I think the better "Goodness of Fit" measure is the sum of the deviance residuals, $\chi^2$.  This is mainly because we have a target to aim for.
A: Instead of the Nagelkerke way of scaling $R^2$ to allow a 1.0 to be attained, I prefer to substitute the effective sample size for $N$ in the $R^2$ formula.  This will not reach 1.0 for perfect binary predictions but this approach translates to other settings such as survival analysis where often the effective $N$ is the number of events, and to ordinal regression.  See https://hbiostat.org/bib/r2.html.
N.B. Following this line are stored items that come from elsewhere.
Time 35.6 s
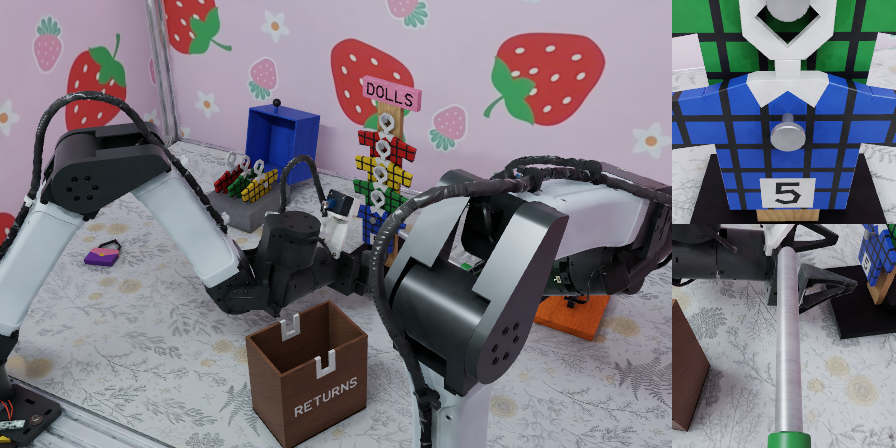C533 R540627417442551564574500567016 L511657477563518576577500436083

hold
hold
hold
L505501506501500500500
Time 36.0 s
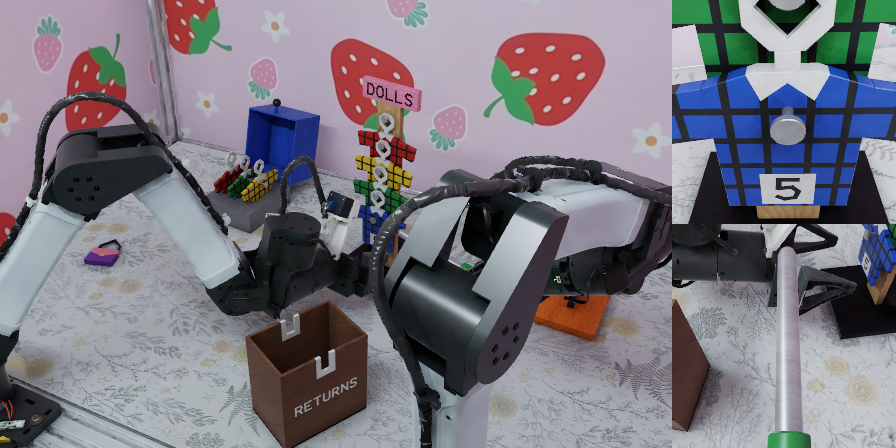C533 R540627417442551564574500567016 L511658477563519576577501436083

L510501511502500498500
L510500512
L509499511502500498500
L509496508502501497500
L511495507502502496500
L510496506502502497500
Of those my favorite is the modified Maddala-Cox-Snell $R^{2}_{m,p}$ which uses effective sample size $m$ and penalizes for $p$ covariates.  In the normal linear model this is almost exactly the traditional $R^{2}_{\mathrm{adj}}$.
A: I found Tue Tjur's short paper "Coefficients of Determination in Logistic Regression Models - A New Proposal: The Coefficient of Discrimination" (2009, 
The American Statistician) on various proposals for a coefficient of determination in logistic models quite enlightening. He does a good job highlighting pros and cons - and of course offers a new definition. Very much recommended (though I have no favorite myself).